The fake application protocol header is used to confuse the scanner making it launch a read operation that will only close once data transmission is complete, which will never happen. Additionally, Nmap prints results only when all hosts are processed, and if one host isn't complete, none of the results from that group are printed, so the attackers won't be able to see the incomplete results report. By using the /dev/urandom pseudo-device, we generate an infinite body message to append to the response and achieve this infinite response condition.

There's more...

Even though it is basic, this technique is pretty effective and does not only work on Nmap. You would be surprised how fragile some vulnerability scanners are, and this is only one method for hindering their results. You should get creative and analyze how the scanner works to identify possible attack vectors. In this recipe, we used an HTTP header to trick the scanner, but other protocols could also be susceptible.
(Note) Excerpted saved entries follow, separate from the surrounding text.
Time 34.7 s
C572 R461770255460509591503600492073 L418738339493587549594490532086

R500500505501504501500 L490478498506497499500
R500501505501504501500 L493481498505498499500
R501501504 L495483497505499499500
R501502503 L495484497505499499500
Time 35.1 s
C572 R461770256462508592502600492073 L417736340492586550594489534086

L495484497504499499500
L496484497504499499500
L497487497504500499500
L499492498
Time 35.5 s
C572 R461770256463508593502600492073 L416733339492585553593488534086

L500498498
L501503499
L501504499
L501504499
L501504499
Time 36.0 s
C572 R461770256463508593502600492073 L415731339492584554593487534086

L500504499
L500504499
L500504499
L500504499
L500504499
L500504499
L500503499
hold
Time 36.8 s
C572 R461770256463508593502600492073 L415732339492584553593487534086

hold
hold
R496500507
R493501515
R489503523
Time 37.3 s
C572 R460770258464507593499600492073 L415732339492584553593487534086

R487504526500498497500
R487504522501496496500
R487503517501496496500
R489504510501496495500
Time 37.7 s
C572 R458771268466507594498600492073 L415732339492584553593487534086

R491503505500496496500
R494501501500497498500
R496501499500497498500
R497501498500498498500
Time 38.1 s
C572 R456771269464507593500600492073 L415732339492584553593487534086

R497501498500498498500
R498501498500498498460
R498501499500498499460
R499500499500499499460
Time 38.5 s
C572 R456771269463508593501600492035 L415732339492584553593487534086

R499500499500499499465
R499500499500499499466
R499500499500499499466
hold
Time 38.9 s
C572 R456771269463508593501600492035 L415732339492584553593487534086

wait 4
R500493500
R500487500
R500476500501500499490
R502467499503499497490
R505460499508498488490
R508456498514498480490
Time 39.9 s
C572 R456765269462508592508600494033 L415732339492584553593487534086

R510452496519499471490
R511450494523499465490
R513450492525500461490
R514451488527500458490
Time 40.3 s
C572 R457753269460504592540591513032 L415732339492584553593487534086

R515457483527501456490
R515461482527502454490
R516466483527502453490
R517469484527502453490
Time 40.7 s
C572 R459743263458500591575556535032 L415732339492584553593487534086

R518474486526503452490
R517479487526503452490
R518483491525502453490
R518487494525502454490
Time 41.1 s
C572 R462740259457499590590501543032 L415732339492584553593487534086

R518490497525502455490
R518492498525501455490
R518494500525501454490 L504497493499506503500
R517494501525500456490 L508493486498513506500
Attacking web crawlers in security scanners

Writing web crawlers and handling the infinite combination of tags and fields in poorly written HTML is difficult. Scanners often include web crawlers to enumerate the attack surface and even detect vulnerabilities. By targeting the web crawler engine in scanners, we may affect the scanning behavior. Common attacks against web crawlers include web servers with link loops, pages with a high number of nested links, and dynamic content generation, among many others. Try these techniques against security scanners to discover interesting defense techniques!